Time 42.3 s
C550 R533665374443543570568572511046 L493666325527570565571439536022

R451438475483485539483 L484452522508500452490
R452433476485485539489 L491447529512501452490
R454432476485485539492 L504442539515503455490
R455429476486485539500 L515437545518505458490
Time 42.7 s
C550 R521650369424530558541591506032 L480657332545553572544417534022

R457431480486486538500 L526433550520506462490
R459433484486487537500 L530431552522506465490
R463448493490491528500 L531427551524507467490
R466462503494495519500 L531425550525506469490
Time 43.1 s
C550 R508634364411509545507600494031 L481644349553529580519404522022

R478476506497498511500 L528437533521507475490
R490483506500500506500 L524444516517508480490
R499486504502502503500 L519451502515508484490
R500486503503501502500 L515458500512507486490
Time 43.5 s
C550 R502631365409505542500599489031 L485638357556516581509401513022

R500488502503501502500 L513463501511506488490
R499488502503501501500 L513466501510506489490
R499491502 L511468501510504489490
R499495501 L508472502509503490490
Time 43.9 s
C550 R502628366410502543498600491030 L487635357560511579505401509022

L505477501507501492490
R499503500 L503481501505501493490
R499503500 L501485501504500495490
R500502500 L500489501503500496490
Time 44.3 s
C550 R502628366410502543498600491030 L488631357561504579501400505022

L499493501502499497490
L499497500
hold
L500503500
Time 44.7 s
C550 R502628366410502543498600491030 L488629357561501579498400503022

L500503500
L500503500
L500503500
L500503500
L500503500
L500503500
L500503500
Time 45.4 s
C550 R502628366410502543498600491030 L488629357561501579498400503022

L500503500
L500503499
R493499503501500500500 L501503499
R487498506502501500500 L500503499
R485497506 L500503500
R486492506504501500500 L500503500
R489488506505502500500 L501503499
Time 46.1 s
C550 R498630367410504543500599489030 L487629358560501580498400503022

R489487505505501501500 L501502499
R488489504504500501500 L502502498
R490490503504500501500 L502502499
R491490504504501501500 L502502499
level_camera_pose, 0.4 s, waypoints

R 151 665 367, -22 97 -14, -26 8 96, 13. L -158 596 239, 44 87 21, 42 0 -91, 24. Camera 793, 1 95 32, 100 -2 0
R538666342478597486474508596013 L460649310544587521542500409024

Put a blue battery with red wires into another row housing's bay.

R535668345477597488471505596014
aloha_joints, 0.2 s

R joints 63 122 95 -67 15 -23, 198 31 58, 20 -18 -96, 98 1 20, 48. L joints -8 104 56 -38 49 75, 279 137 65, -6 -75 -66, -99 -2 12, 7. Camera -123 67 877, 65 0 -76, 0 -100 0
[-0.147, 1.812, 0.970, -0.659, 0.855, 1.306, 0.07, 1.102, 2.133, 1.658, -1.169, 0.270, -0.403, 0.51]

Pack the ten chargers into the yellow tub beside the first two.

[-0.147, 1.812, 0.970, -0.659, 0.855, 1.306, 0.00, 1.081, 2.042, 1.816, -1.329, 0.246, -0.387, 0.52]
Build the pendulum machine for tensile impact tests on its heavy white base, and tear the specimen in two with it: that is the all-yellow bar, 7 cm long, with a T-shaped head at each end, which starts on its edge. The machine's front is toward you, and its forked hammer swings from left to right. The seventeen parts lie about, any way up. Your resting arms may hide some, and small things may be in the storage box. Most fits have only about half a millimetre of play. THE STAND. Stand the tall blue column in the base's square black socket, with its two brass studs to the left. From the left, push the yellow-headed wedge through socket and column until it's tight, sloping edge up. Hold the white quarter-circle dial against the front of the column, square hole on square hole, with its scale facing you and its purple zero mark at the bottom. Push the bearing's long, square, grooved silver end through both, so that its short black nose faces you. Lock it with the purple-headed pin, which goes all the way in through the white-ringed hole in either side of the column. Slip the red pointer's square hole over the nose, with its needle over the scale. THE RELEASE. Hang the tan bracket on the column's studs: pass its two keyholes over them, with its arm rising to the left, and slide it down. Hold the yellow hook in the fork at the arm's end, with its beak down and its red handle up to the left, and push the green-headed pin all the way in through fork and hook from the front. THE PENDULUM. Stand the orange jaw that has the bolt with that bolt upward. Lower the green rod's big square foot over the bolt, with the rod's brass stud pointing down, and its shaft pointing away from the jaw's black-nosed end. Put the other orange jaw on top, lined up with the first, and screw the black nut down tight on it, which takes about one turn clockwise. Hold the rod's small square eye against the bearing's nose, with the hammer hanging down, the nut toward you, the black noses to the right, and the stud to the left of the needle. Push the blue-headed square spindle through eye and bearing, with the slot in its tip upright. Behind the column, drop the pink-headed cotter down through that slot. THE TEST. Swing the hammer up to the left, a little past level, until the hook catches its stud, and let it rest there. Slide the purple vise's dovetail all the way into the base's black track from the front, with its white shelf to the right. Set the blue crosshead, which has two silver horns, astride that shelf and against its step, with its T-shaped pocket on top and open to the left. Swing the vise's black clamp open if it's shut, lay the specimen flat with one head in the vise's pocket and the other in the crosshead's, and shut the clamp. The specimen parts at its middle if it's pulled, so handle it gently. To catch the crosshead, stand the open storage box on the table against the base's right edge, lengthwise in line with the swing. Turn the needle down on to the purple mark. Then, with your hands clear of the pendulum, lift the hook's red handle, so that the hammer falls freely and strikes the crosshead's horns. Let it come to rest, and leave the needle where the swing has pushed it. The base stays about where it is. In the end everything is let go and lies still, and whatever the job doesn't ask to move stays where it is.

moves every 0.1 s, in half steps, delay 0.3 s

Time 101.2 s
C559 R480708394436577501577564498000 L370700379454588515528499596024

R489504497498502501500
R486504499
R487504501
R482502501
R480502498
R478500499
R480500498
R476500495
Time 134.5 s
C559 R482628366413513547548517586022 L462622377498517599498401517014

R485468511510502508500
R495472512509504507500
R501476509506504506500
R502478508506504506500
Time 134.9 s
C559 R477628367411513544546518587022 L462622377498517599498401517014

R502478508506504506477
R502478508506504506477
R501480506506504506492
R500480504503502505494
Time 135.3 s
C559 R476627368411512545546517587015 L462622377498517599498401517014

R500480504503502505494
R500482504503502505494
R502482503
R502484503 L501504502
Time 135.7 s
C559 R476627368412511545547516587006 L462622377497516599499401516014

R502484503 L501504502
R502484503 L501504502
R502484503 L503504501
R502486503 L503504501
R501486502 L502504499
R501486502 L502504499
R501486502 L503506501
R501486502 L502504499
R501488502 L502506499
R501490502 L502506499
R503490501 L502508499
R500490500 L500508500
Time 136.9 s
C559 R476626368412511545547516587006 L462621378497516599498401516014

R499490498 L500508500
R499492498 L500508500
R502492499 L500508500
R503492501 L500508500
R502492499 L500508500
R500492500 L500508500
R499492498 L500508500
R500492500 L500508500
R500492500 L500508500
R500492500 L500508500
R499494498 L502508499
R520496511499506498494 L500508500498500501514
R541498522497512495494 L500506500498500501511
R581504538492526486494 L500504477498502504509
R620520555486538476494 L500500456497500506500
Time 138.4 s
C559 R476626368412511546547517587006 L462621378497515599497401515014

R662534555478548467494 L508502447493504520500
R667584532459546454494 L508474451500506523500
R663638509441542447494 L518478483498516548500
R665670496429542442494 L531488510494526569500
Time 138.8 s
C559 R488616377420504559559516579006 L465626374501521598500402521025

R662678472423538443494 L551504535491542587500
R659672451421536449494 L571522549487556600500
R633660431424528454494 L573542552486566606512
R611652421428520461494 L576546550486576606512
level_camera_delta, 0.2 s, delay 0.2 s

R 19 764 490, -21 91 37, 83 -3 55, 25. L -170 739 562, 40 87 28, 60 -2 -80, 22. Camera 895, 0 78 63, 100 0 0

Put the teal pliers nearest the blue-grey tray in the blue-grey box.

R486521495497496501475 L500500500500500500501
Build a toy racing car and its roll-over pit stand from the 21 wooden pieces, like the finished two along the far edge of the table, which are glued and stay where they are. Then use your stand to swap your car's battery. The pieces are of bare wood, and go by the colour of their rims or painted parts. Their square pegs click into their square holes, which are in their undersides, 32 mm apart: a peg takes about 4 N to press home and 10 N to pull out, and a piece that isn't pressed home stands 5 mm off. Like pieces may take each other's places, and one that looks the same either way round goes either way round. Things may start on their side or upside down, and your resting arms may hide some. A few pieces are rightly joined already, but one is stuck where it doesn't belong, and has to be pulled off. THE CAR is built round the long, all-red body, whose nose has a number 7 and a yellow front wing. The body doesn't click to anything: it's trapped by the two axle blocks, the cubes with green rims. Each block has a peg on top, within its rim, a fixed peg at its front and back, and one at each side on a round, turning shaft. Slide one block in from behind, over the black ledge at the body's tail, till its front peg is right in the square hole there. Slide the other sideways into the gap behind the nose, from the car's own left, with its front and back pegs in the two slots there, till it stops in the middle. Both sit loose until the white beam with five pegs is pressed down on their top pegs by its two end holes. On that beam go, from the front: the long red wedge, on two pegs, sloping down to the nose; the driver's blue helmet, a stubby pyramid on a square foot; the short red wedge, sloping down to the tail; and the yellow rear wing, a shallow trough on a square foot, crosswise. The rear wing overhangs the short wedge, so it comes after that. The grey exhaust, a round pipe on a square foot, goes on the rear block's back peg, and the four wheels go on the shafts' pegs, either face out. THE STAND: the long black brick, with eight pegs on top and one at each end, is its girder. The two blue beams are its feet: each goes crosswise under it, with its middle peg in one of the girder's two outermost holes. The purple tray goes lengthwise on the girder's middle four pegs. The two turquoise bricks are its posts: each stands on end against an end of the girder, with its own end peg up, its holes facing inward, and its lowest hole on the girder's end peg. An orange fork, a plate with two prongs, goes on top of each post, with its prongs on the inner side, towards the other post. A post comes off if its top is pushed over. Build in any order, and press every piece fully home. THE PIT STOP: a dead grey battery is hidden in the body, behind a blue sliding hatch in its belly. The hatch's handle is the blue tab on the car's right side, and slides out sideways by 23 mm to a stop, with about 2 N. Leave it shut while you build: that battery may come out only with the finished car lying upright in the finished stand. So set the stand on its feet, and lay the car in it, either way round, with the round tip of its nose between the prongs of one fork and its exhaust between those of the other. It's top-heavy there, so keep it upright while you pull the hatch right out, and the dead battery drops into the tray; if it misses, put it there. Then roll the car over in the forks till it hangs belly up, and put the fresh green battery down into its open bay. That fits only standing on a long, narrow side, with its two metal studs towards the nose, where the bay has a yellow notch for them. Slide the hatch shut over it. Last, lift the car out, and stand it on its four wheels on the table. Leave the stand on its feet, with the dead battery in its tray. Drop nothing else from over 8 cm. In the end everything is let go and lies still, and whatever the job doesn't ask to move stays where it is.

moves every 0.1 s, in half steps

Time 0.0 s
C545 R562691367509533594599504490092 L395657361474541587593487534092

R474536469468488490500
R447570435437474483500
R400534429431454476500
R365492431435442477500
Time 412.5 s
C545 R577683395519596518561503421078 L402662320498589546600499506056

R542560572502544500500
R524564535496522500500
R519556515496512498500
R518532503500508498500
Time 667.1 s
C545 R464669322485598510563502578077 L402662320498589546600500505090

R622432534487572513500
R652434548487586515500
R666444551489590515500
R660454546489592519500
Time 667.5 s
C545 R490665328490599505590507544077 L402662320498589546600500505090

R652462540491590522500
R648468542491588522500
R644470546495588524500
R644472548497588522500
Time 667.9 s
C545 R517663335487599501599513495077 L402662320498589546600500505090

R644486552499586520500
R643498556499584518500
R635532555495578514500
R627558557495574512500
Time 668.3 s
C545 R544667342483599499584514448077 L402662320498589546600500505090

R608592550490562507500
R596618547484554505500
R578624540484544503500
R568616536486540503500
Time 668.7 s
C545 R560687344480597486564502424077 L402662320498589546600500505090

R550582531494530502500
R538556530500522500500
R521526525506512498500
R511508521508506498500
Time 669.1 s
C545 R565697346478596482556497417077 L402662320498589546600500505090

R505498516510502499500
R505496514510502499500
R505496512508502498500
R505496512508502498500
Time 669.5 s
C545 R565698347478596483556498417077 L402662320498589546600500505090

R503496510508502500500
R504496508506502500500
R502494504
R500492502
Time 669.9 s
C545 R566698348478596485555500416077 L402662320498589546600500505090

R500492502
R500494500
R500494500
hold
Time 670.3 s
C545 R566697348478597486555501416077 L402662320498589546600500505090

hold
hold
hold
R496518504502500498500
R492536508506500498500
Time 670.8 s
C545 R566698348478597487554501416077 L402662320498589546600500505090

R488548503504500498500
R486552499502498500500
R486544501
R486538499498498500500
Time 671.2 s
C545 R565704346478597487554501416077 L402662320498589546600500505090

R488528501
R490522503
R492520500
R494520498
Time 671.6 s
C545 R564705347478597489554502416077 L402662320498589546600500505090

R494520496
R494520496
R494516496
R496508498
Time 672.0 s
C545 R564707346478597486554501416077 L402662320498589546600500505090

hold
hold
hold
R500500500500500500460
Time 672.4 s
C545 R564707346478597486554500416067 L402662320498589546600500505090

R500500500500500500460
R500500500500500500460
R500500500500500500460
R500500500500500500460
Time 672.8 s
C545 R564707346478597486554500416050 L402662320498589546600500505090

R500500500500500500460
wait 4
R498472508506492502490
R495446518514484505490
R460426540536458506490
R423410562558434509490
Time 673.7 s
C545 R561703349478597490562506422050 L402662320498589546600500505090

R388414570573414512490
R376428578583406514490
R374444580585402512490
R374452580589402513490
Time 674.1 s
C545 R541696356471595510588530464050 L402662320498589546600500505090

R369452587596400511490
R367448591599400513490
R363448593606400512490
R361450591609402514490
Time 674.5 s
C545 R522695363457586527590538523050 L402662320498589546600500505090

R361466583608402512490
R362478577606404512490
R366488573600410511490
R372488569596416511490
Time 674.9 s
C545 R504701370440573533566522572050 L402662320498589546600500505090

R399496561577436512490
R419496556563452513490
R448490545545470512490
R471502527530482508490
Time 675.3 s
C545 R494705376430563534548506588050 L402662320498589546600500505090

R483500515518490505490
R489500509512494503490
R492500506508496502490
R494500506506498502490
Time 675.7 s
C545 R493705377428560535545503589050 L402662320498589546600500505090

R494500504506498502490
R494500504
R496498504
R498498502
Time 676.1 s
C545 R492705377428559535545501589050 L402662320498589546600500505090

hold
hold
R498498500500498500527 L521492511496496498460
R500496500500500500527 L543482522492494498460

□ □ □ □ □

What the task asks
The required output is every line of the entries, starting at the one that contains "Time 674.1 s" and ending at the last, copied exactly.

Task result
Time 674.1 s
C545 R541696356471595510588530464050 L402662320498589546600500505090

R369452587596400511490
R367448591599400513490
R363448593606400512490
R361450591609402514490
Time 674.5 s
C545 R522695363457586527590538523050 L402662320498589546600500505090

R361466583608402512490
R362478577606404512490
R366488573600410511490
R372488569596416511490
Time 674.9 s
C545 R504701370440573533566522572050 L402662320498589546600500505090

R399496561577436512490
R419496556563452513490
R448490545545470512490
R471502527530482508490
Time 675.3 s
C545 R494705376430563534548506588050 L402662320498589546600500505090

R483500515518490505490
R489500509512494503490
R492500506508496502490
R494500506506498502490
Time 675.7 s
C545 R493705377428560535545503589050 L402662320498589546600500505090

R494500504506498502490
R494500504
R496498504
R498498502
Time 676.1 s
C545 R492705377428559535545501589050 L402662320498589546600500505090

hold
hold
R498498500500498500527 L521492511496496498460
R500496500500500500527 L543482522492494498460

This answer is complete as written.